By People’s History of the Grand Valley 
 

Grand Junction has a rich feminist history. In 1893, when Colorado voted to give women the right to vote, Mesa County passed the amendment by the largest margins in the state. Photo of Suffragist rally on Main St. Circa 1910s.

In 1895, Elizabeth Taylor and her husband started Utah’s first Black newspaper. In 1904, she organized the Western Federation of Colored Women, including a chapter in GJ. After her husband died, she continued to run the paper before moving to Grand Junction to serve as the Minister at the Handy Chaple. She served during the rise of the KKK in the 1920s. Her sons, and her grand-daughter, Josephin Dickey, were also leaders in the GJ Black Community.

Emma Rainy was a student at the Teller Indian School, her acting and singing voice garnered attention and she was transferred to the Carslie Indian School, the flagship of the Indian boarding school system. She graduated with a vocational education in sewing and laundry. But Rainy had other ideas. After graduation she went on to be the first American Indian lead in a vaudeville show and later starred in early Hollywood westerns.
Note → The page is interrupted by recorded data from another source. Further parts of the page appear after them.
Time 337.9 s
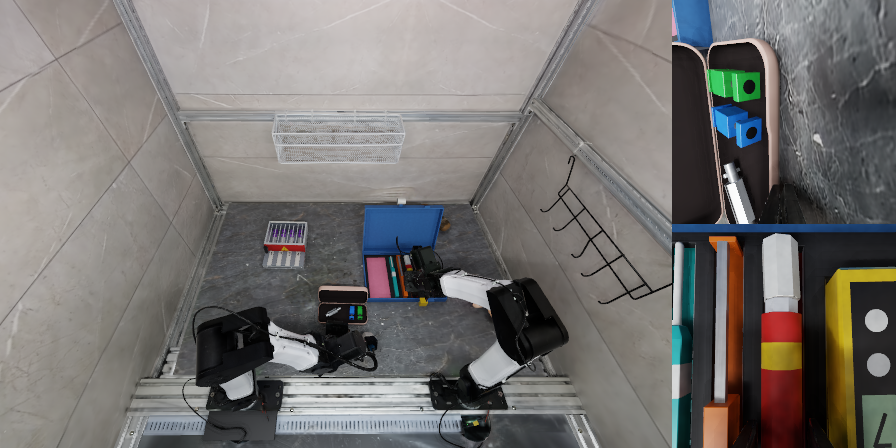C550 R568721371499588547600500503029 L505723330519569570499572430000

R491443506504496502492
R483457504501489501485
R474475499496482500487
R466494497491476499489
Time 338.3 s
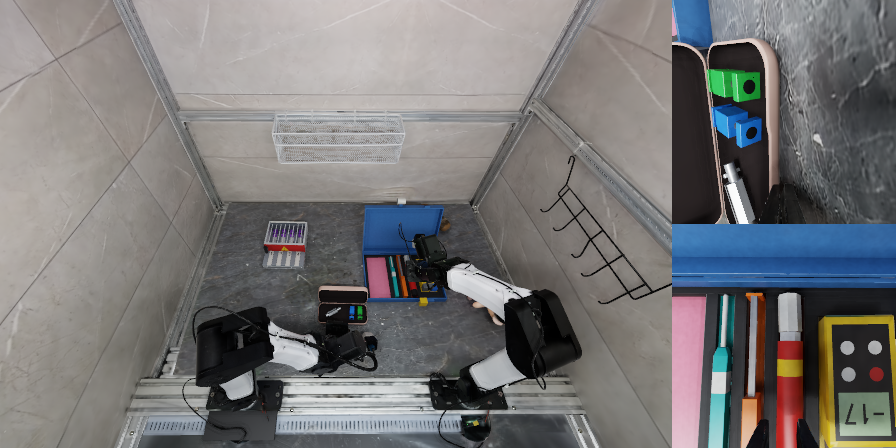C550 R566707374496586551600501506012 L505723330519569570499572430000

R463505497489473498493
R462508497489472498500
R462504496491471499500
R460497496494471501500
She died young of the Spanish Flu near her home in Idaho.

Grand Junction like any frontier town had a red-light district. Two of its madams Jean Harris and Nell Page. It appears that they both likely worked as prostitutes before becoming keepers of their own establishments. Nell, also known has ‘Broken Jaw’ after she was shot in the face in a Leadville brothel. Nell would operate a house until her death in 1933, and Jean was still in business when WWII broke out.
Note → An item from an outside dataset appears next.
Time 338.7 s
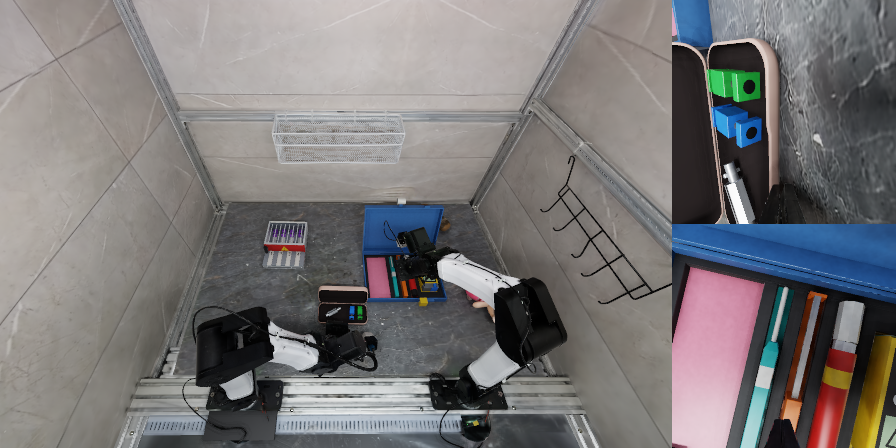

In 1968, Mary Burns took a stand against the Vietnam War. A Marine at the time Mary was court martial for refusing to wear her uniform or preform work that aided the war effort in Vietnam. Her case made national news and was one of the first cases of soldiers refusing orders as a means of resisting the Vietnam War. She was issued a small fine, confined to barracks, and was quietly discharged. Local letters to the editor called her a traitor. We call her a hero.

For many decades Henrietta Hays was Grand Junction’s most visible feminist. After a chance elevator ride with Gloria Steinem in NYC, Hays came back to GJ and helped form a local chapter of the National Organization of Women. For their efforts they were rewarded with a burning cross in the yard of the house they were meeting in. Later from the late 1980s to the 2010s Hays wrote a liberal feminist column for the Daily Sentinel. In a 2014, when she was one-hundred years old, she wrote “When I was born, my mother could not vote, nor own property. It was not until six years later, in 1920, that Congress finally passed the 20th Amendment.” 

There are too many women in history that get left behind. Women who have nothing written about their lives and struggles. Little will be written about Edna Ainsworth who was just seventeen years old when she died in an attempted home abortion in 1920. Nothing will be written about Silver Tip Bess, a rough riding hard drink cowgirl that was known to fight as hard and as dirty as any man. Some women are lost in the shadow of their husband like Agnes Shores, whose famous husband has taken all the air out of the room, but she was a writer, poet and artist in her own right. Despite her husband working as a railroad cop she was feeding the hobos, “the moment they alighted at the tank or freight station they started uptown to hunt the backdoor where the charity of Agnes Shores flowed out spontaneously to all who asked.” Risk takers like Pearl Harless and Marie Ford, who at great personal risk provided reproductive health care to the women of the Grand Valley long before abortion was legalized, will likely remain obscure and forgotten. But we will say their names!